Artists often gain vital inspiration from kinetic art, happenings, and performance art, guerrilla theatre and public fringe or “resistance” events. During an early exploratory visit to The Imaginative Representations of the Vietnam War Collection at La Salle the artist stumbled across a rare 1991 documentary film entitled Different Sons. The filmed narrative of Different Sons, in various ways, became both the primary vehicle of inspiration and underlying narrative of much of the artistic work that Jane Irish would create over the next 10 years of her life.
In the late summer of 1970, the Vietnam Veterans Against the War organized Operation RAW (Rapid American Withdrawal) a four-day march by 100+ Vietnam veterans from Morristown, NJ to Valley Forge, PA. Different Sons records that event and the personal reminiscences of the participants. During the march, the veterans described their experiences in Vietnam to spectators and re-enacted scenes of civilian mistreatment which they had witnessed during the war. On the last day of the march the veterans were welcomed to Valley Forge by 2000 friends and relatives and the media. In the closing ceremonies honoring those killed and wounded in Vietnam, the now 200 participants ceremoniously smashed their plastic M-16 rifles amidst a chant for peace.

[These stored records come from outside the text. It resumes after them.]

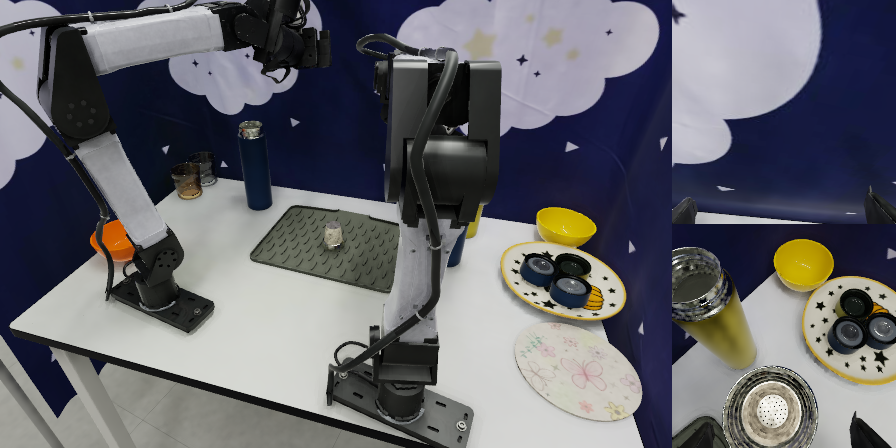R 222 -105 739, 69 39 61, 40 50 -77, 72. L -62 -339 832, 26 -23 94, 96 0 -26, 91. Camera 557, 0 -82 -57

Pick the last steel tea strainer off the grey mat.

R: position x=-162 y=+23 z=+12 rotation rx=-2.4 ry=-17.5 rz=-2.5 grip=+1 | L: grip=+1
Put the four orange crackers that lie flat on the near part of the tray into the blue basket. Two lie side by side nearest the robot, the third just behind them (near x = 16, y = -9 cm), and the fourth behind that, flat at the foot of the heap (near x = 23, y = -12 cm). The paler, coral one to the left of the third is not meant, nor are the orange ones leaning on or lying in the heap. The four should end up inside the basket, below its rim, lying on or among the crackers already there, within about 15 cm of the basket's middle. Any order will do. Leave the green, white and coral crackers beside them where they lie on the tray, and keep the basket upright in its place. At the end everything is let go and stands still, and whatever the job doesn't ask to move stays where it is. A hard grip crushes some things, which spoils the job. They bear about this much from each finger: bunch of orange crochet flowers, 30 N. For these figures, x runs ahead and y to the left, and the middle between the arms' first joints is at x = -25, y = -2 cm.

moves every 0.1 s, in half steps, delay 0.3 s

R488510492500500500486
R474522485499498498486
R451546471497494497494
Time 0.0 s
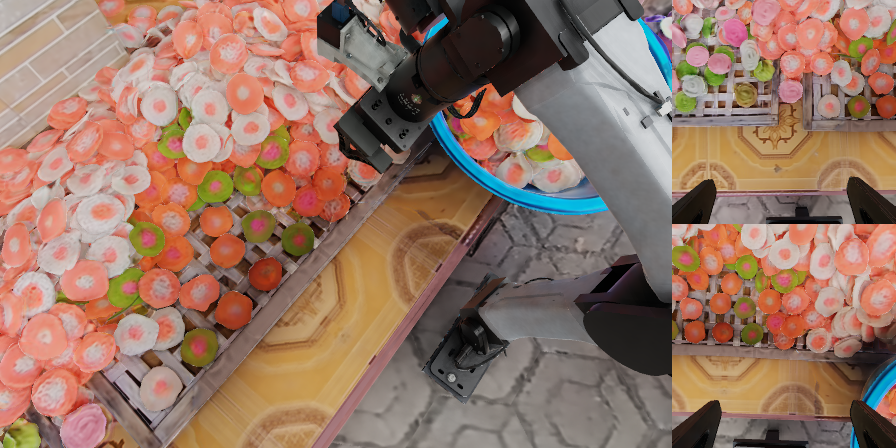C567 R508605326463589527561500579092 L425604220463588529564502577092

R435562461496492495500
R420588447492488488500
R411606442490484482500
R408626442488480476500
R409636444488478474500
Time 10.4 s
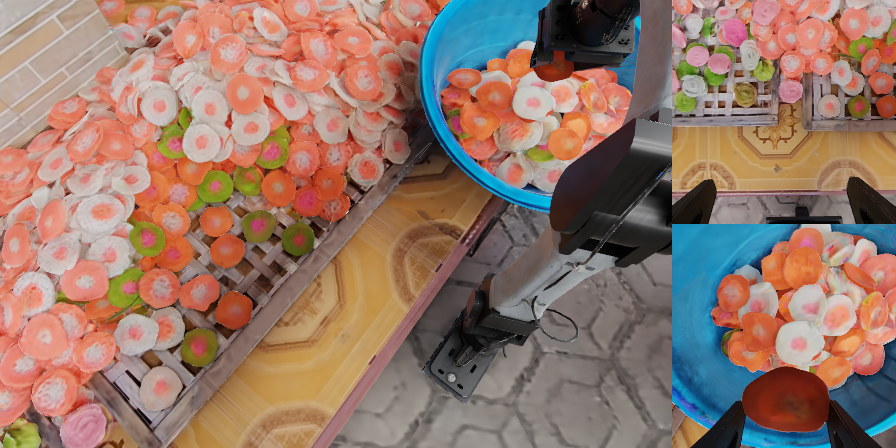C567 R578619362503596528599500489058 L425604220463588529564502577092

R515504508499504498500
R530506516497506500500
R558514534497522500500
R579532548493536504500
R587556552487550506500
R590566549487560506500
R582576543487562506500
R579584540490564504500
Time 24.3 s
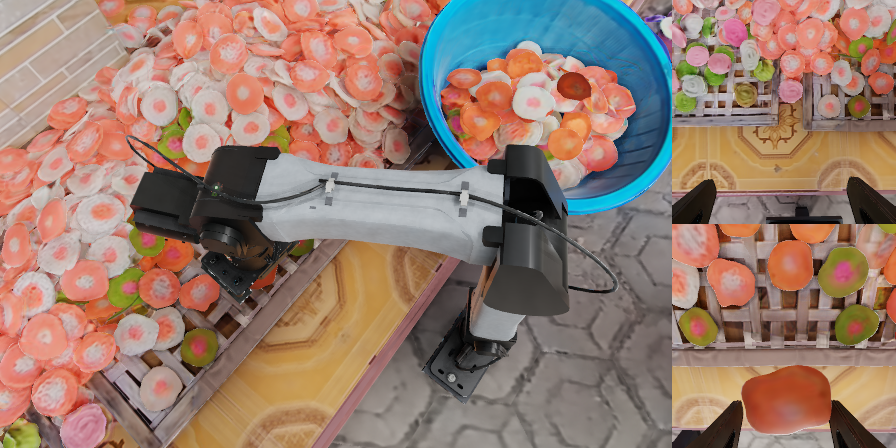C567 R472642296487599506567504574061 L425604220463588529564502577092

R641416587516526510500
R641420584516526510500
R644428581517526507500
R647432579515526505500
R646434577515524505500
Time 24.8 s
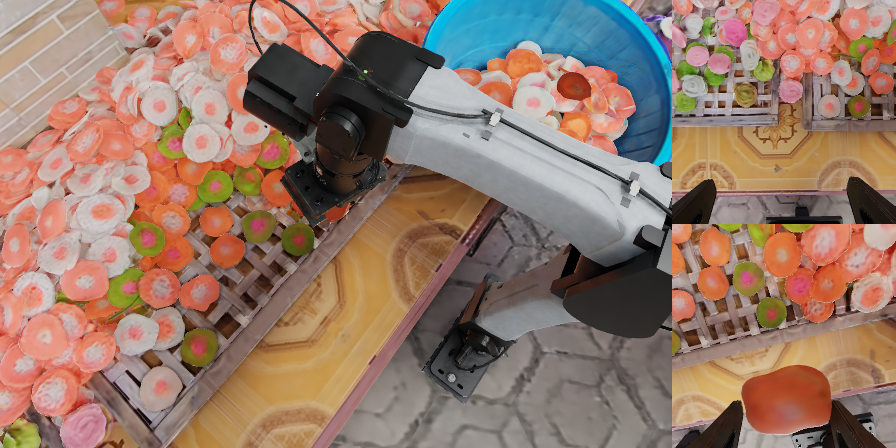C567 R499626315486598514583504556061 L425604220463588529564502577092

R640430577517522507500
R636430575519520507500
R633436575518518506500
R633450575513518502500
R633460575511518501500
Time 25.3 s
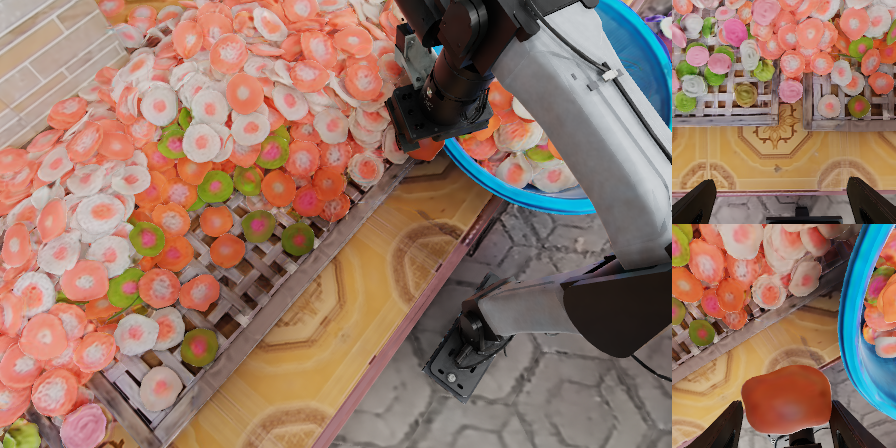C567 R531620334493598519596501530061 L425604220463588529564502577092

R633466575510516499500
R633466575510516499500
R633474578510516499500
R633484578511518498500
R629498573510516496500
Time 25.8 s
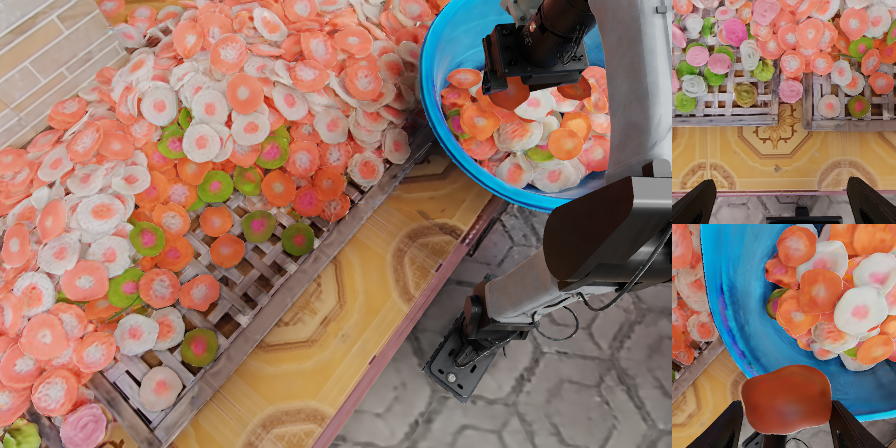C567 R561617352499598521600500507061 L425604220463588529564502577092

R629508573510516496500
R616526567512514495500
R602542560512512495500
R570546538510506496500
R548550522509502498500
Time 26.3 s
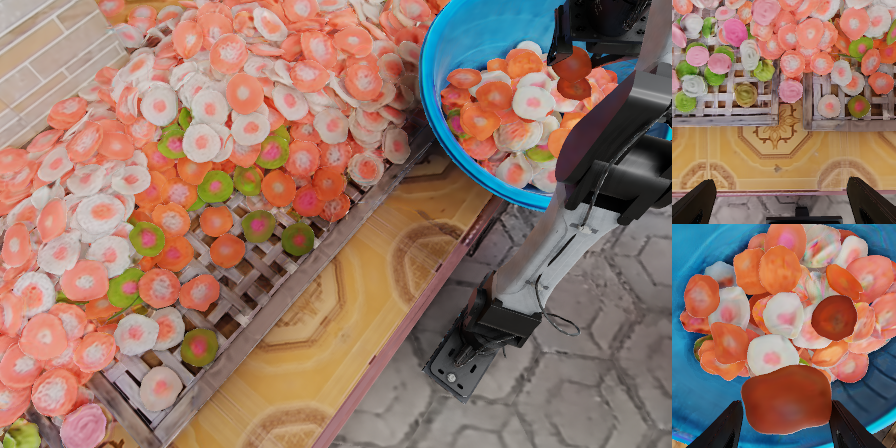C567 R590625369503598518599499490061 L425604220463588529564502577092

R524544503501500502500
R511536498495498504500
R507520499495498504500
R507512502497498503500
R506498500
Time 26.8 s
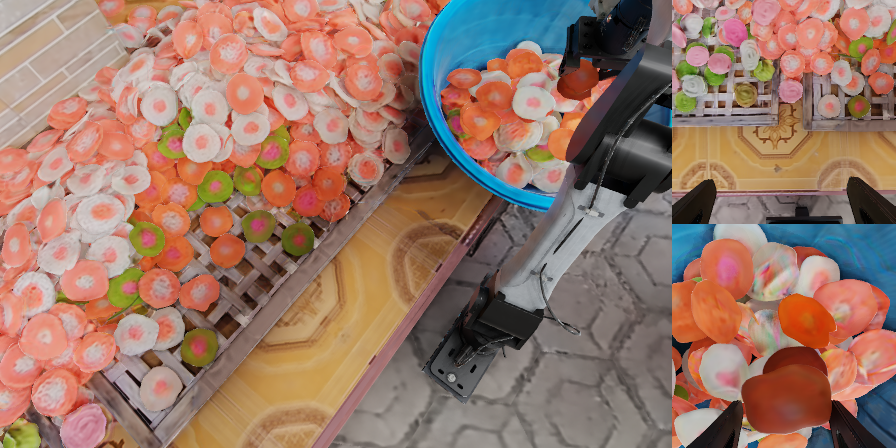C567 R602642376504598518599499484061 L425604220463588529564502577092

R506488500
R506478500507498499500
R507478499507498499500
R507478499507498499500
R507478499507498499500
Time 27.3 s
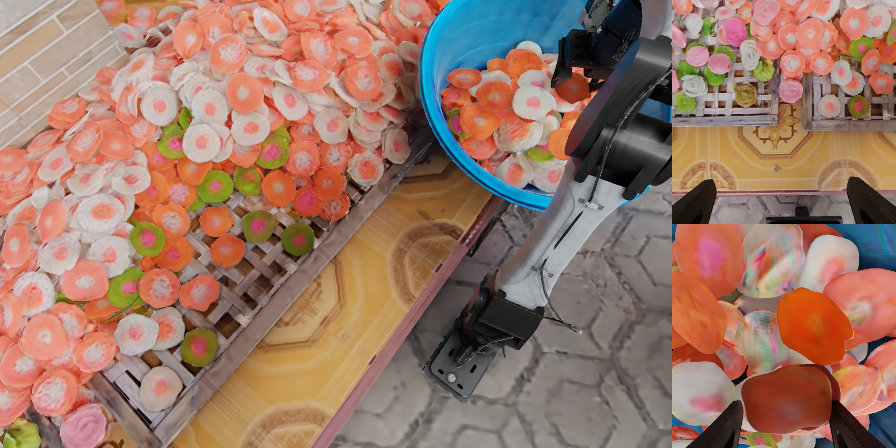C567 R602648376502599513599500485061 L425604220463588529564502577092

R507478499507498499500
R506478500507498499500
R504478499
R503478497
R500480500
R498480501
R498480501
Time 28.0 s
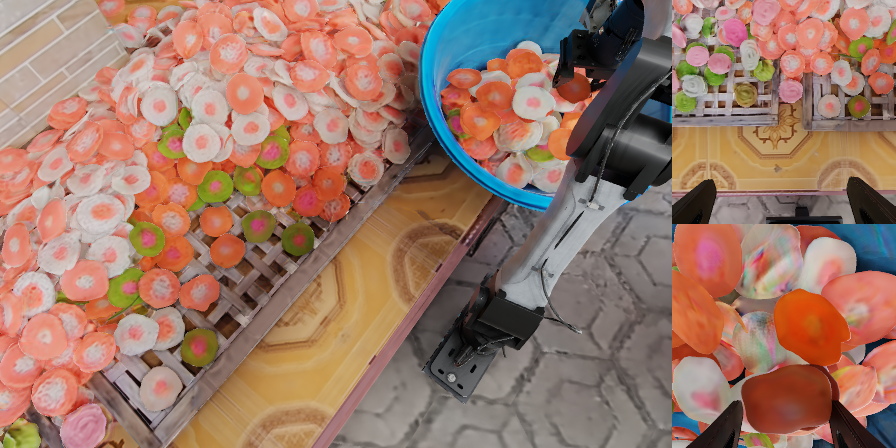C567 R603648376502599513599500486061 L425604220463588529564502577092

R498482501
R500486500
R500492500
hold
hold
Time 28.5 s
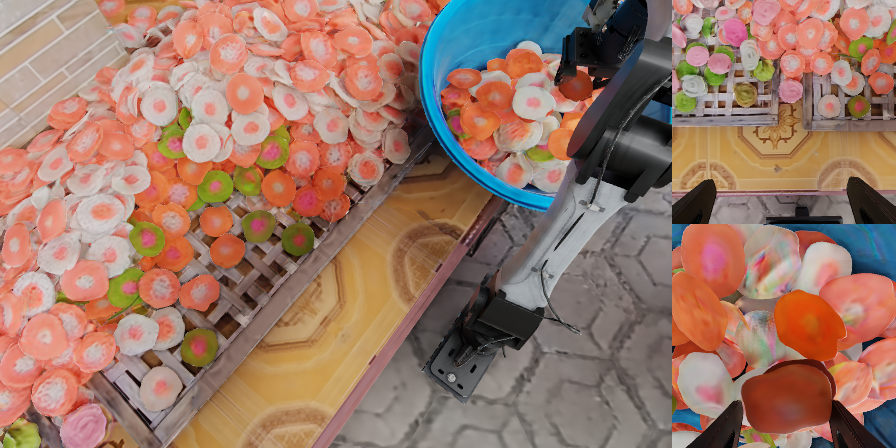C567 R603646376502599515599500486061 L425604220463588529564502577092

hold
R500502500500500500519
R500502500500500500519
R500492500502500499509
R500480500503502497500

Irish, in 2004, sought out the veterans who participated in the original 4 day march, talked with the film's maker, and then - over a 10 day period - literally traced on the ground the entire route of march that they followed. Irish would stop at various places along the route and draw, photograph, and paint what she saw. It is these 19 plein air paintings that form both the inspiration and physical heart of the 60-artist joint exhibit in 2005 entitled Operation Rapid American Withdrawal, 1970-2005: an Exhibition. It was one of the largest combined exhibits of original art ever assembled to commemorate war resistance and the idea of the Vietnam War as it remained in the active public culture of the USA.